Red Hat Linux Installing VSFTP

Learn about the Red Hat Linux

First, the installation partition scheme:

(1) swap partition, twice the memory

(2) / boot partition

(3) / all of the remaining space

Language Selection English (English)

Second, configure IP

IP address, subnet mask:

Edit / etc / sysconfig / network-script / ifcfg-eth0

DEVICE = eth0

BOOTPROTO = static – static or dynamic


IPADDR = -IP address

NETMASK = – Subnet Mask

NETWORK = – Network ID

ONBOOT = yes


Edit / etc / sysconfig / network


HOSTNAME = vmlinux — hostname

GATEWAY = — Gateway


Edit /etc/resolv.conf



Note: The above IP address must be changed with your network configuration corresponding IP address. “” In front of attention to the case.

MAC address changes under RedHat Linux

1. You must first turn off the network card device, otherwise it will report the system is busy, can not be changed.

/ Sbin / ifconfig eth0 down

2. Modify the MAC address.

/ Sbin / ifconfig eth0 hw ether 00¦ŸAA¦ŸBB¦ŸCC¦ŸDD¦ŸEE

3. Re-enable the network card

/ Sbin / ifconfig eth0 up

NIC’s MAC address change is complete.

Another approach is to modify the network card configuration file ifcfg-ethx, add the MAC address format similar to: HWADDR = 00: AA: BB: CC: DD: EE.

Third, configure the server to configure vsftpd

Installation and Startup

1. using the following command to check whether you have installed:

#rpm -qa | grep vsftpd


If the above result appears indicating that installation.
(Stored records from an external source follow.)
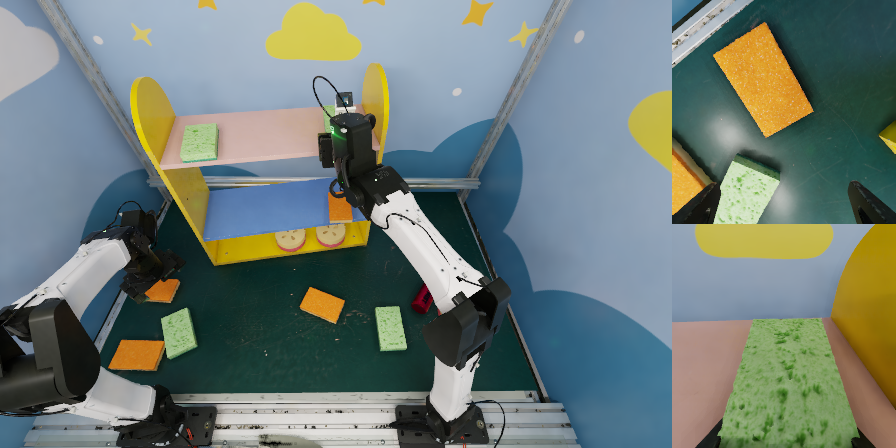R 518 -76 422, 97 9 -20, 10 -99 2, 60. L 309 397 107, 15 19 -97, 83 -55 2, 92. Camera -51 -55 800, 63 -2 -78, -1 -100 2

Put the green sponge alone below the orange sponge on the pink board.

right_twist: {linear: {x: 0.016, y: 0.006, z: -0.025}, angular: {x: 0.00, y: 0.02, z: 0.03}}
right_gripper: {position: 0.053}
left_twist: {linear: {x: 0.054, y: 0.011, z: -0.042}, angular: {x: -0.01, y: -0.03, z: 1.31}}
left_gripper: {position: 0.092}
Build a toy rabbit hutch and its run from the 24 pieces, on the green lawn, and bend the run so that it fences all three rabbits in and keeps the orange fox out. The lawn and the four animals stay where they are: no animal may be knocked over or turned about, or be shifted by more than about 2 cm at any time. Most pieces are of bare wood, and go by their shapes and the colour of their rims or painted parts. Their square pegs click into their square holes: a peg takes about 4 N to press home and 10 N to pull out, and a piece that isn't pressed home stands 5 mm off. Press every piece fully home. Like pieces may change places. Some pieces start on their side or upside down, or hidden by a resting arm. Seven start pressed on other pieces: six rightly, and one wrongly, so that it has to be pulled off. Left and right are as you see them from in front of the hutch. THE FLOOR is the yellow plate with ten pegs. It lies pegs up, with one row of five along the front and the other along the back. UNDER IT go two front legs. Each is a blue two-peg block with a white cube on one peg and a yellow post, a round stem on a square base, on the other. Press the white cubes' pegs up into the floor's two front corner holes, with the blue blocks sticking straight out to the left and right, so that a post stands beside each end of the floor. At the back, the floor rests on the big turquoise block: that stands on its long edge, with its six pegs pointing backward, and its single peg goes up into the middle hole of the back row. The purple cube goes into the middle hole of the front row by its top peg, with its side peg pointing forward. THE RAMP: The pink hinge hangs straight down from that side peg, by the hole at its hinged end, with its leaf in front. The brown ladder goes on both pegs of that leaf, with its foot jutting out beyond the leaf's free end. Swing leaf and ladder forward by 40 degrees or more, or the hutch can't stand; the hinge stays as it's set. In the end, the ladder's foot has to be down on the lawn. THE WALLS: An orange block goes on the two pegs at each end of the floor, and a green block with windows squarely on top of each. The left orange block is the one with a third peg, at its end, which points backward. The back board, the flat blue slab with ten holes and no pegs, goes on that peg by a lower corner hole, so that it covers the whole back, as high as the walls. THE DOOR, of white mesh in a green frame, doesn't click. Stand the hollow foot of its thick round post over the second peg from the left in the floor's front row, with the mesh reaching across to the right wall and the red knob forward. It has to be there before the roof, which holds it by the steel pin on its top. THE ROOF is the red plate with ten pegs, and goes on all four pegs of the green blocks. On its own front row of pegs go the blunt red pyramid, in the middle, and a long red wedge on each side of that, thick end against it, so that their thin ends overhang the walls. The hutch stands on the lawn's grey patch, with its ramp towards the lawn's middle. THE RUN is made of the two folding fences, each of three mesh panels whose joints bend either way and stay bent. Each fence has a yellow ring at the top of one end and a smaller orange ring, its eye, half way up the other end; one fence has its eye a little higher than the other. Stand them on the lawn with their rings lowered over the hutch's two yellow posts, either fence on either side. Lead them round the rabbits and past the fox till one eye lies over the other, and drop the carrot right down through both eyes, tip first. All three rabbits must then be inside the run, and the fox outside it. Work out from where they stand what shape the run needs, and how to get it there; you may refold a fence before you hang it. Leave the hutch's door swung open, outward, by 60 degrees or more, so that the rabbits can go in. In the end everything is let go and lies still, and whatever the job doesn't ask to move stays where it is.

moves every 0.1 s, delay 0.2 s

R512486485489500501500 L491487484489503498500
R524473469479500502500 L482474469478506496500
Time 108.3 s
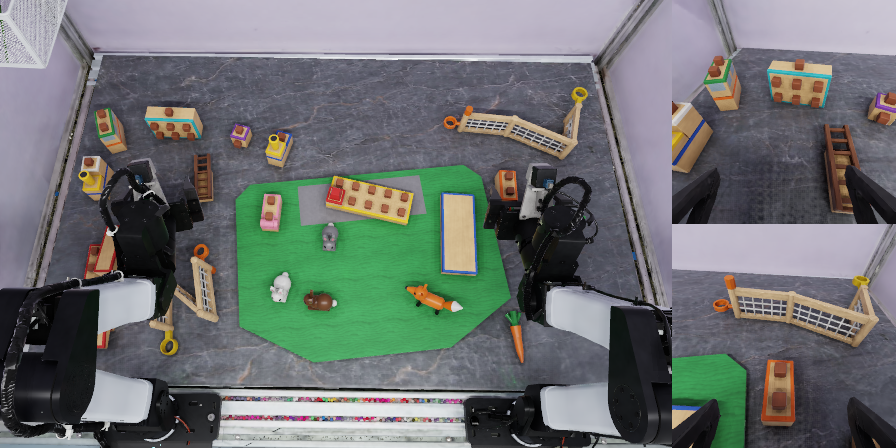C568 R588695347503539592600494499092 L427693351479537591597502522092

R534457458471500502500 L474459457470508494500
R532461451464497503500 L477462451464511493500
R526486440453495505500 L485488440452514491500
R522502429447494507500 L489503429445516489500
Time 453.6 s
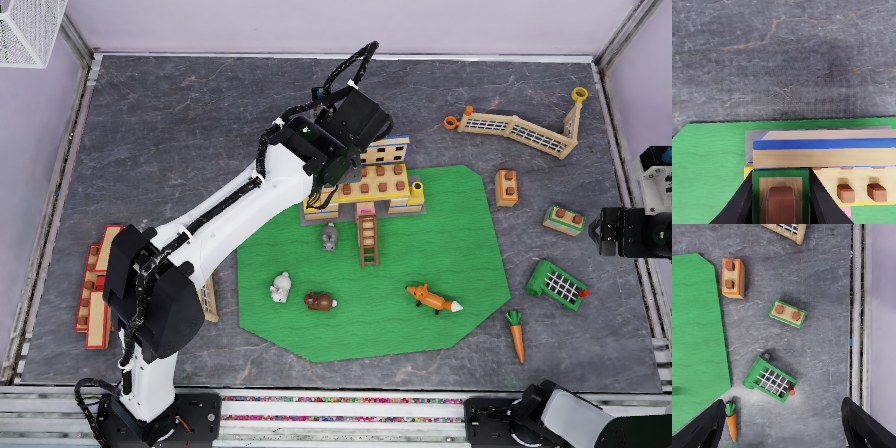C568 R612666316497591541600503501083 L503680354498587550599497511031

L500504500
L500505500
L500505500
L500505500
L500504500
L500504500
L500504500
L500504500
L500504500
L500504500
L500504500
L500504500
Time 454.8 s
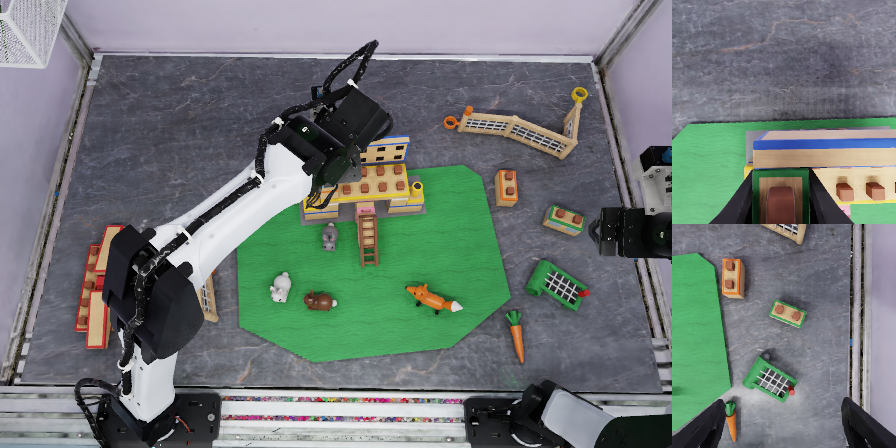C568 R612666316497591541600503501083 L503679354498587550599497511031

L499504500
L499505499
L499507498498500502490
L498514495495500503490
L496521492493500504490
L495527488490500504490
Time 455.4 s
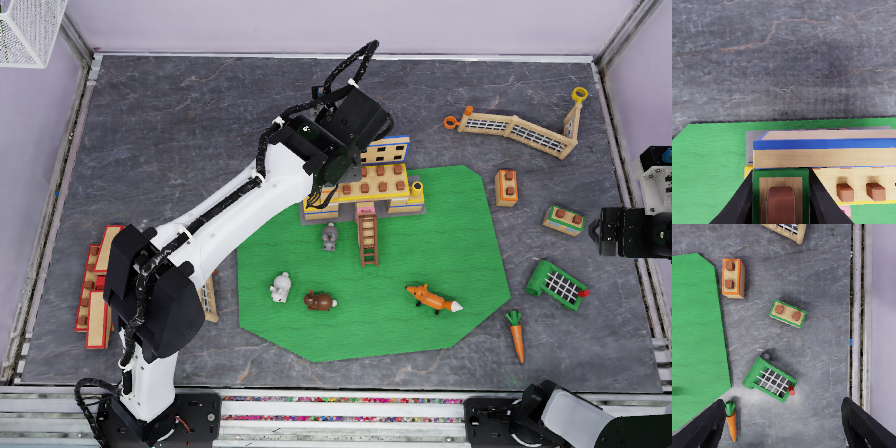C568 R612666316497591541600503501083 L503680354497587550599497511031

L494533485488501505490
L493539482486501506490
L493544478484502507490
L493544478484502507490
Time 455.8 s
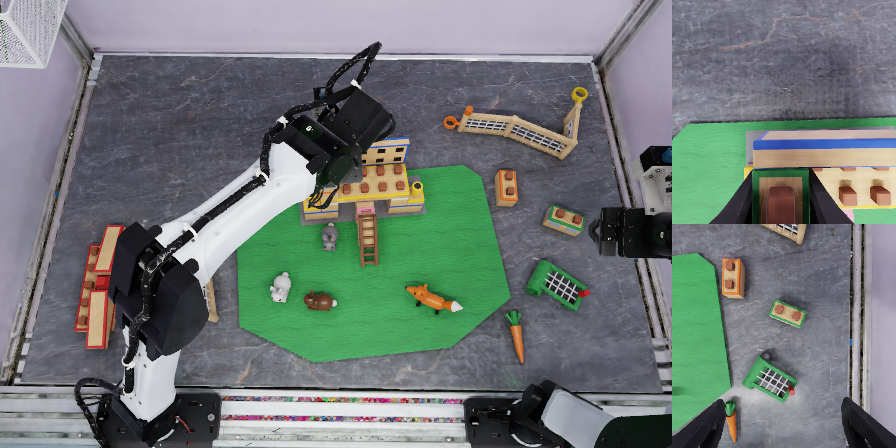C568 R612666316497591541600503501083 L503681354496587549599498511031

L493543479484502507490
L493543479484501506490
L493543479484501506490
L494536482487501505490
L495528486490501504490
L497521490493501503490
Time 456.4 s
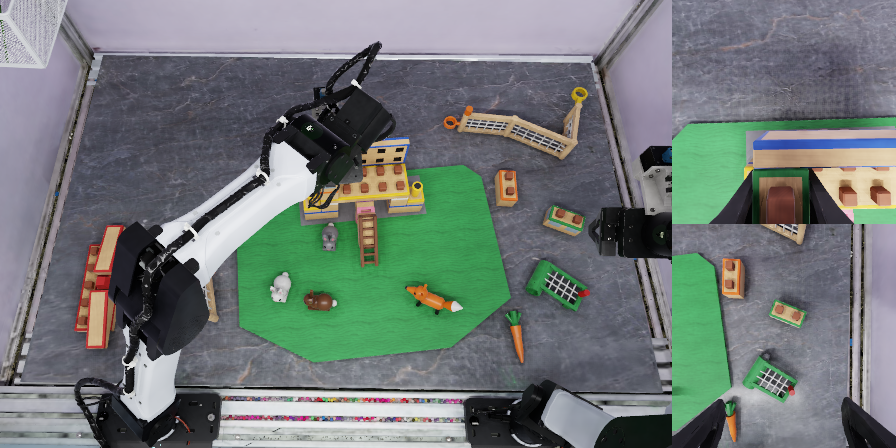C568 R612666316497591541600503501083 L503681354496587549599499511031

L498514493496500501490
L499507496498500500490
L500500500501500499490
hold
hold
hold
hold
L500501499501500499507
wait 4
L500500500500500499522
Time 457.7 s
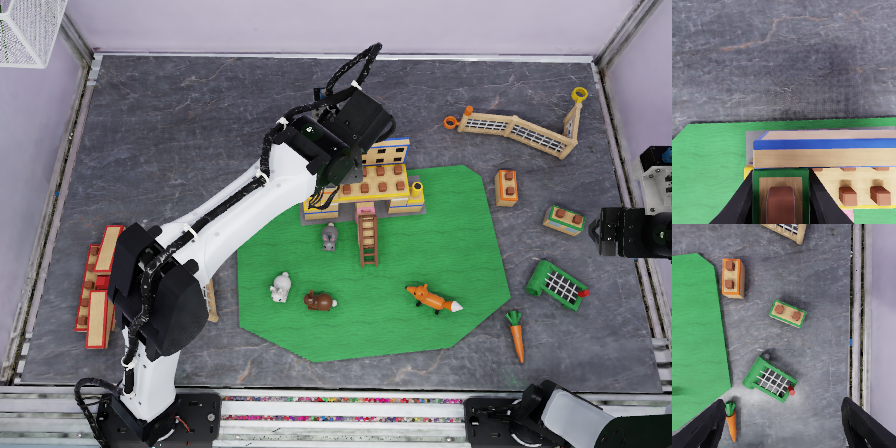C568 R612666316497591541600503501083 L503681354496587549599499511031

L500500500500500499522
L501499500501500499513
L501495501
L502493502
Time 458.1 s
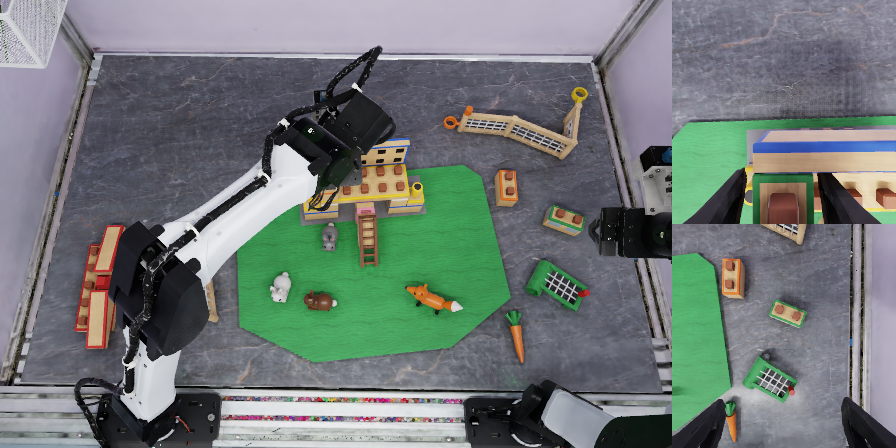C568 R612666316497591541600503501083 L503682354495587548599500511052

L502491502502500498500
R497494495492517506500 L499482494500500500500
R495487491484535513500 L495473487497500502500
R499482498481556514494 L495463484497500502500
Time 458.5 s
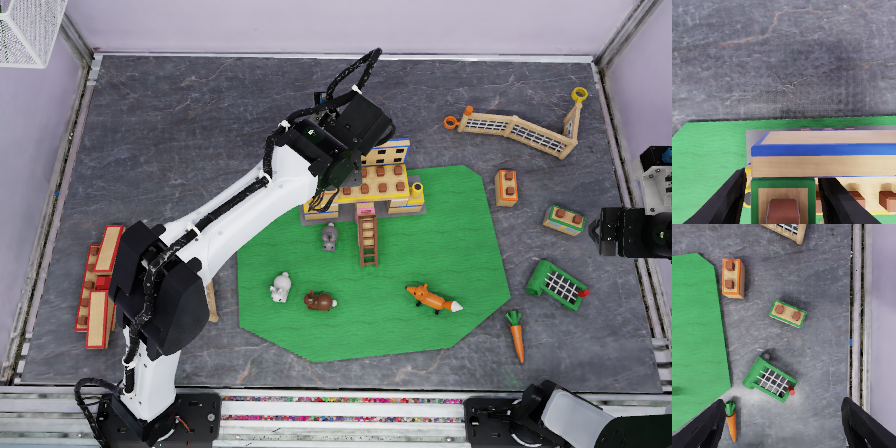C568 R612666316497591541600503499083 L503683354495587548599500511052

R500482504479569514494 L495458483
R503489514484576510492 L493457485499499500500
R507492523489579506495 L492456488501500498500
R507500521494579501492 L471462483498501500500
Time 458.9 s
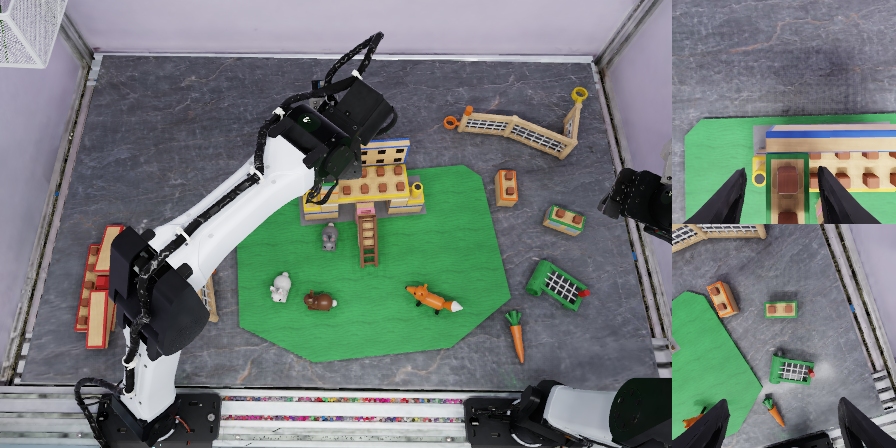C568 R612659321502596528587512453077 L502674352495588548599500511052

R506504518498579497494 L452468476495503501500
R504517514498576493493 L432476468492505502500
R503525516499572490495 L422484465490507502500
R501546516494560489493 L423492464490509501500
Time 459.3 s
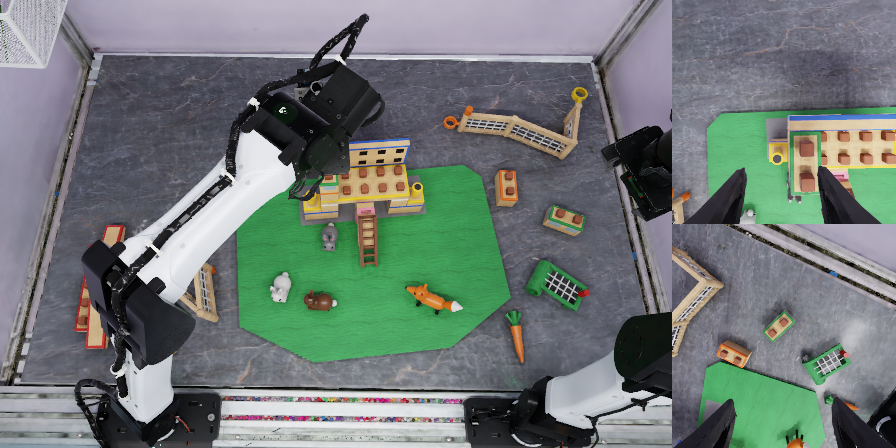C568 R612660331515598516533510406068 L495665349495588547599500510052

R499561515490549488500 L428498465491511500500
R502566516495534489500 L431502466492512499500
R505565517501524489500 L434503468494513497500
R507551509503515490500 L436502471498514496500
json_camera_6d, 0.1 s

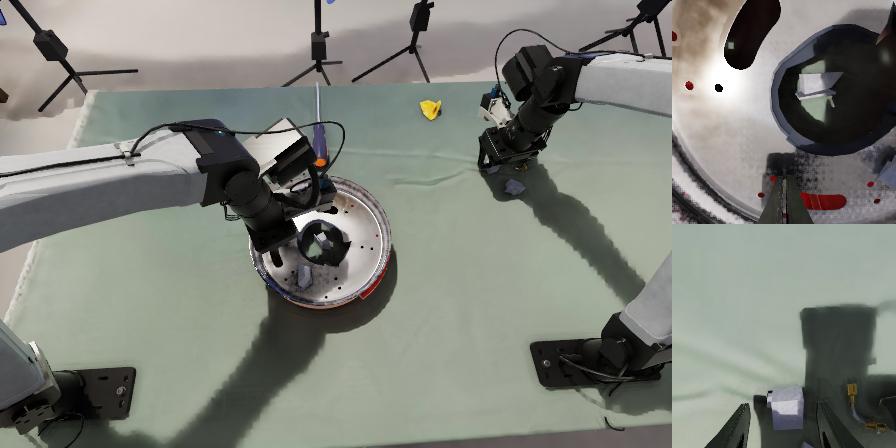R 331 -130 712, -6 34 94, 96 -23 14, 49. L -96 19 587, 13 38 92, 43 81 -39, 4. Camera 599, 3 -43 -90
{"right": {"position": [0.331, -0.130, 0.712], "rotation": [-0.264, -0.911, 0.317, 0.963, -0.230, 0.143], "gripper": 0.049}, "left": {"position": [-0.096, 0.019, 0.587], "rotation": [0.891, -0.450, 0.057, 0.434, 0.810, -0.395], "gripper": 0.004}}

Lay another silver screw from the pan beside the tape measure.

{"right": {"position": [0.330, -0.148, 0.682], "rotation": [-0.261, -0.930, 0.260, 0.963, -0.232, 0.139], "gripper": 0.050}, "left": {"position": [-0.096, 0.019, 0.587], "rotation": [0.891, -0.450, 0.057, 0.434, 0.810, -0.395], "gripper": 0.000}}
If not, the installation package can be found in the Red Hat Enterprise Linux5 installation CD-ROM, use the command:

vsftp-2.0.5-10.e15.i386.rpm located in the second file iso

#mount / dev / cdrom / mnt / cdrom

#rpm -ivh vsftp-2.0.5-10.e15.i386.rpm

2. Startup and Shutdown

Start command: #service vsftpd start

Stop command: #service vsftpd stop

Reboot command: #service vsftpd restart

Running status: #service vsftpd status

vsftpd (pid 3571) in progress ……

3, Vsftpd server configuration

Vsftpd there are three main configuration file:




Before the proposed changes cp command to back up three files, modify the need to restart the vsftpd service after the completion of the settings to take effect.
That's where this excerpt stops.